Nous avons aussi souhaité donner davantage de souplesse au niveau du seuil de déclenchement qui sera fixé par le schéma départemental des structures – initialement de 1 à 3 fois la surface agricole utile régionale moyenne (SAURM) – à quatre fois cette SAURM, ce qui nous paraît plus en adéquation avec la réalité du marché foncier.

Enfin, nous avons aussi introduit des exceptions à ce dispositif : si c’est un parent jusqu’au 4ème degré qui est acquéreur, ou bien le conjoint ou le partenaire de PACS, un associé de l’exploitation depuis 9 ans ou encore un salarié ou un apprenti depuis trois ans. Enfin nous avons voulu supprimer l’article concernant les sociétés foncières, article qui dans les faits ne concernait que la foncière Terre de liens, et allait contre le principe d’universalité de la loi.

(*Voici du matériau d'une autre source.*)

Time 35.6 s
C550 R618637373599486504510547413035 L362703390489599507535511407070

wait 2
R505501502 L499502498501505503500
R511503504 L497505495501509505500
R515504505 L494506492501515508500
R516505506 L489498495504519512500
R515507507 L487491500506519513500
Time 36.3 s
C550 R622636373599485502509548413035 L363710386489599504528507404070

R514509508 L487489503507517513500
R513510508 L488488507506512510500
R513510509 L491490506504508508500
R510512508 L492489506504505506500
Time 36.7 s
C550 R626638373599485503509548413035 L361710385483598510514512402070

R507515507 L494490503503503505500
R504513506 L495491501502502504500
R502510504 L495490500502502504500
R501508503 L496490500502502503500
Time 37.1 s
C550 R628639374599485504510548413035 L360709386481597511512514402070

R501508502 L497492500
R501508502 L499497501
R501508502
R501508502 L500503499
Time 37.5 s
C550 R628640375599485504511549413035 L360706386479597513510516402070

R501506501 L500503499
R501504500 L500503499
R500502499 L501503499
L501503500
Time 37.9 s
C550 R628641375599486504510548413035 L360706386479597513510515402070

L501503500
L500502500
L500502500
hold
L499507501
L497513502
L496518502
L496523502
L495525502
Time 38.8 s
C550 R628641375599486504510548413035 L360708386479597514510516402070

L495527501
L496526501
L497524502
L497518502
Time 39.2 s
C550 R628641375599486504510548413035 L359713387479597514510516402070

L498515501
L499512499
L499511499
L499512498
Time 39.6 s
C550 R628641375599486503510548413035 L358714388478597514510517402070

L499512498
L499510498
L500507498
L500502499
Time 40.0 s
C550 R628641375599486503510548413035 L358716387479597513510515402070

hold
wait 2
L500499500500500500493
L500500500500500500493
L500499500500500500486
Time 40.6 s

Nous introduisons également la notion de montant forfaitaire à acquitter par le vendeur et l’acquéreur, pour compenser les charges liées à l’instruction du dossier. Et pour terminer, nous souhaitons que ce dispositif soit réévalué dans les trois ans après son entrée en application, afin d’être en mesure d’y apporter d’éventuels ajustements, si nécessaire.